Yes, Nancy, I completely agree. If direct contact with God is threatening, it kind of rings of trying to maintain order and control more than seek truth and intimacy with God.

Psalmist said...

Whoo-weee...there are some folks out there who do some powerful fear-mongering on the subject of Christian mysticism and spiritual formation. It's all strawman, but they portray themselves as experts (one couple who run a website think that because they're ex-"new agers," they're experts on the spiritual "danger" of spiritual formation and mysticism--I kid you not). I've seen the great historic mystics, including Teresa of Avila, Hildegaard, John of the Cross, and many others, portrayed as "new agers" on their site! And the one that made me cry for their blindness was their denigration of Brother Lawrence (whose letters were compiled into the book "Practicing the Presence of God"). Oh, and Richard Foster (of "A Celebration of Discipline") is an anti-christian heretic, too.

(sigh) The fear seems to be centered around the misconception that if any other faith tradition advocates practice of anything remotely similar to classical Christian spiritual disciplines, that makes those disciplines NOT Christian. It's so illogical as to be laughable to me, except that these are Christian brothers and sisters using their own weak spot (distrust of others' spiritual disciplines) as a yardstick for judging the faith of their fellow Christians. Sorry--that's not OK.

No amount of fear-mongering is going to make lectio divina and Christian centering prayers, non-Christian. God knows the heart, and I'm glad we're free to use whatever Christ-honoring spiritual disciplines that help us grow in faith.

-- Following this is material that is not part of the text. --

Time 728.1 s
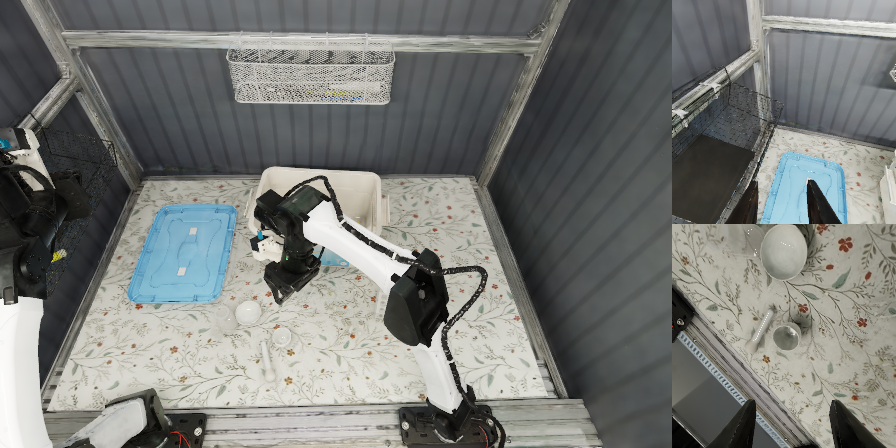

I simply wish these folks would focus their zeal on things that really do damage Christians' faith and witness.

Nancy said...

Ummmm.....like intolerance, judgmentalism and hypocrisy?

Jemila Kwon said...

What's funny is I was just typing a paper for my world religions class, listening to a CD based on sound/brainwaves research to help with relaxation and clarity, which most conservative Christians would probably write off as, "new age," even though it was not created in tribute to Vishnu or anyone else! Ha. Ironic timing, I just opened the CD this morning - a little Christmas/advent present to myself.

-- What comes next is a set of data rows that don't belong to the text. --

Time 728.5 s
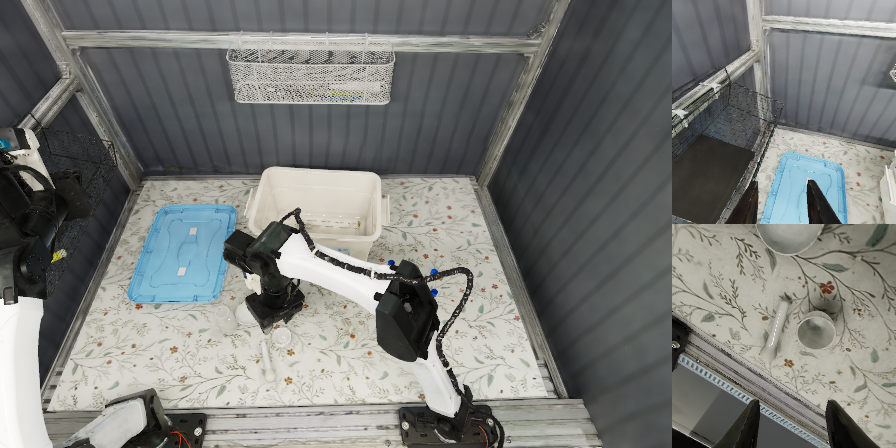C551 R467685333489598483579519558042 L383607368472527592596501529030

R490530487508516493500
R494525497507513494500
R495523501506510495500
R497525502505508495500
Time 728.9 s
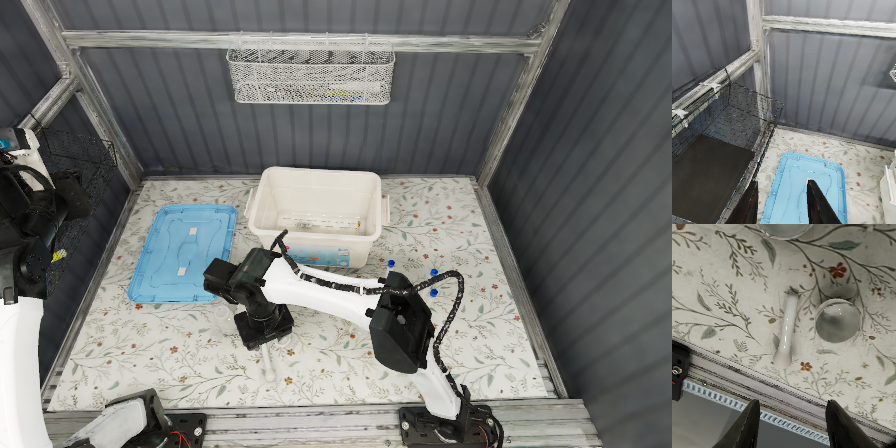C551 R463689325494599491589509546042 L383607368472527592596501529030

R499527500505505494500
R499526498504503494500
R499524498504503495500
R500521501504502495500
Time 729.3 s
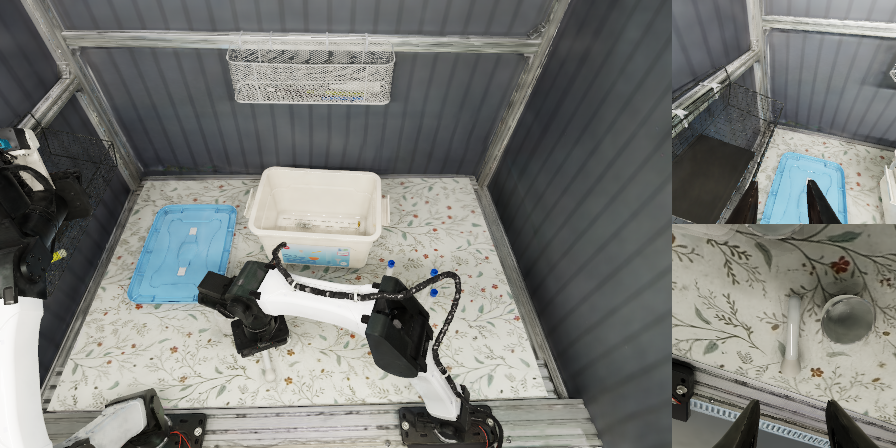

Wow, that is really sad that the beautiful Christian mistakes and even Richard Foster are written off by some in extreme reaction to unhealthy spiritual experiences or non-God centered spiritual practices in the past. If something is good or true in another religion, why does that automatically make it bad? Doesn't it mean they have found or practiced a piece of the truth? All truth is God's truth, right? We would do well to chew the meat and spit out the bones, rather than deprive ourselves of sources of genuine nutrition.

Psalmist said...

Heheheh...I LOVE the "Christian mistake" deal, Jemila. Yeah, too many people think that mystics are "mistakes."